Jennifer Arlen, ‘Reality Check: How Malpractice Facts Changed Malpractice Liability Theory’

Abstract:
Empirical legal studies has transformed economic analysis of malpractice liability. Until recently, economic analysis of malpractice liability has been based on the traditional model of accidents. This model supports the conclusion that malpractice liability may not be needed if health insurers, not physicians, bear treatment costs. Moreover, this analysis implies that even when liability is welfare-enhancing, it need not be mandatory if patients are informed about the costs and benefits of liability. Empirical analysis of medical errors reveals that we cannot rely on the simple model of accidents to analyze optimal malpractice liability because patient safety depends on two different care decisions, only one of which is properly captured by the traditional model.
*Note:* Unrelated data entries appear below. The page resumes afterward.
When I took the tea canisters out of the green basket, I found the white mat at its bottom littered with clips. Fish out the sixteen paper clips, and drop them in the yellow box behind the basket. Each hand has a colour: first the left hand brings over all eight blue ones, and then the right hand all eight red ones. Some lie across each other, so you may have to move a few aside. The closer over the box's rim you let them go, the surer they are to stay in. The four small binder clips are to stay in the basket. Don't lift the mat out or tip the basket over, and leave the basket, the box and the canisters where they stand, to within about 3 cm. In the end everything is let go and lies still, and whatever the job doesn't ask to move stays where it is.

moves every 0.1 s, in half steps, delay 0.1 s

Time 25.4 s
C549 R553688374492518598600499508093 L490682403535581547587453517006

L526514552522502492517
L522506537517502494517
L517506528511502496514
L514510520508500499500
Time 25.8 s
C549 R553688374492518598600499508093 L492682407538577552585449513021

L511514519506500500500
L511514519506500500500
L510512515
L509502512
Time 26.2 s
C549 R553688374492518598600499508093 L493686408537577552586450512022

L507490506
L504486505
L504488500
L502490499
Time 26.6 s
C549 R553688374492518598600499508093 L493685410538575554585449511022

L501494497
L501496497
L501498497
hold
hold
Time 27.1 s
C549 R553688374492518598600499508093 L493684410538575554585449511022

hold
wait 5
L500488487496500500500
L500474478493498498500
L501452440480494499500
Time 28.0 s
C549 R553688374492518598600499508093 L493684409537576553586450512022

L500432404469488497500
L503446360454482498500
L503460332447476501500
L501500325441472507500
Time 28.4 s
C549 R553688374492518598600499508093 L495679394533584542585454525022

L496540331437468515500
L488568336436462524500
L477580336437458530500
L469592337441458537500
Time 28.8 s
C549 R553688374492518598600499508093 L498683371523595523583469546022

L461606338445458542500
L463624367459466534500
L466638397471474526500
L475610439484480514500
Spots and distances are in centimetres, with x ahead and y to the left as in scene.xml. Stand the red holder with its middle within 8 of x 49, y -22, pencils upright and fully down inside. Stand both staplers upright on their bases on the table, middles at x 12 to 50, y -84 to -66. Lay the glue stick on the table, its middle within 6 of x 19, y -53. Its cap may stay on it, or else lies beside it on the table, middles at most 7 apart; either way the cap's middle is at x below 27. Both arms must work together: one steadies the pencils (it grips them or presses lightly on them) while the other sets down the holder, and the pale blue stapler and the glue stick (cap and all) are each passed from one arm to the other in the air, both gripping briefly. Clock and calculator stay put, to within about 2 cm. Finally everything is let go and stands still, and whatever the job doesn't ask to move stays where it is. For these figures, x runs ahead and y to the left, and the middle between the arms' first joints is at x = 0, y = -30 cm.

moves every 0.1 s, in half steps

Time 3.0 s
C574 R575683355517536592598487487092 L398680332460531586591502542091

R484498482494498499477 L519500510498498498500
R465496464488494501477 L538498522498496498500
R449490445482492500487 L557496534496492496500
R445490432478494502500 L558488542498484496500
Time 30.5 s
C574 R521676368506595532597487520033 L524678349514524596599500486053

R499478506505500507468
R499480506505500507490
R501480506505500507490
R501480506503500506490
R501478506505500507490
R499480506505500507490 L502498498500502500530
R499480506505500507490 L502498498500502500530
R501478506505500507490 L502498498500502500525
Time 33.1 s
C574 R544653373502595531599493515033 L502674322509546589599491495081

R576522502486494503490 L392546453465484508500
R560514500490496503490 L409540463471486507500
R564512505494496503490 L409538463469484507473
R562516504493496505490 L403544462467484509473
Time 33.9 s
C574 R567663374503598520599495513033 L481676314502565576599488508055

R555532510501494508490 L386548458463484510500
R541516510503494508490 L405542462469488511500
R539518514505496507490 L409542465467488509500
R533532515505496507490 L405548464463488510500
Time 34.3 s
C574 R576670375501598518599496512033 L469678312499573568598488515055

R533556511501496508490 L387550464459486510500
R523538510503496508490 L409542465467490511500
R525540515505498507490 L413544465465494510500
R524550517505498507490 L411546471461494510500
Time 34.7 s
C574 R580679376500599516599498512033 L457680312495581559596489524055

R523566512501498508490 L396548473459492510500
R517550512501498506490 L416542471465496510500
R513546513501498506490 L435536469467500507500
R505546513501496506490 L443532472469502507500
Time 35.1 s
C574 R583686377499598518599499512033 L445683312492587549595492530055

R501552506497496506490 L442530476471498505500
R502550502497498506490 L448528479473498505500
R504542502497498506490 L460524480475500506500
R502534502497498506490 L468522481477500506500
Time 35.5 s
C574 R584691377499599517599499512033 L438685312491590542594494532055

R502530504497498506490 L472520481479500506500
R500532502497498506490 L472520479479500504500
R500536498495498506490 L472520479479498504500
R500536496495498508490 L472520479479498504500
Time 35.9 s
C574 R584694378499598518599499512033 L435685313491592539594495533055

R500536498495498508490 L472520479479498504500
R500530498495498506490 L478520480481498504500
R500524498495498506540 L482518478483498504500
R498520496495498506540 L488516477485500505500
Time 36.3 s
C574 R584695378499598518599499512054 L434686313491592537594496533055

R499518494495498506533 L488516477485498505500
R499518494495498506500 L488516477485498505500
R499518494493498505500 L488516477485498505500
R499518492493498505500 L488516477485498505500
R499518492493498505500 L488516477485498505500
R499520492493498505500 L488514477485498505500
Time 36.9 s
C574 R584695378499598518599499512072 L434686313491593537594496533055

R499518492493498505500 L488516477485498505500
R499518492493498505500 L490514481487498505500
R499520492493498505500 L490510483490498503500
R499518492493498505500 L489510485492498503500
Expanding the model to account for the two distinct ways that physicians protect patients reveals that malpractice liability is needed even when doctors want to select the right treatment. It also reveals why contractual malpractice liability is inefficient even when patients are informed about the costs and benefits of liability.

Arlen, Jennifer, Reality Check: How Malpractice Facts Changed Malpractice Liability Theory (April 30, 2013). 2011 Empirical Studies Of Judicial Systems, Yun-chien Chang ed., 2013; NYU Law and Economics Research Paper No. 13-12.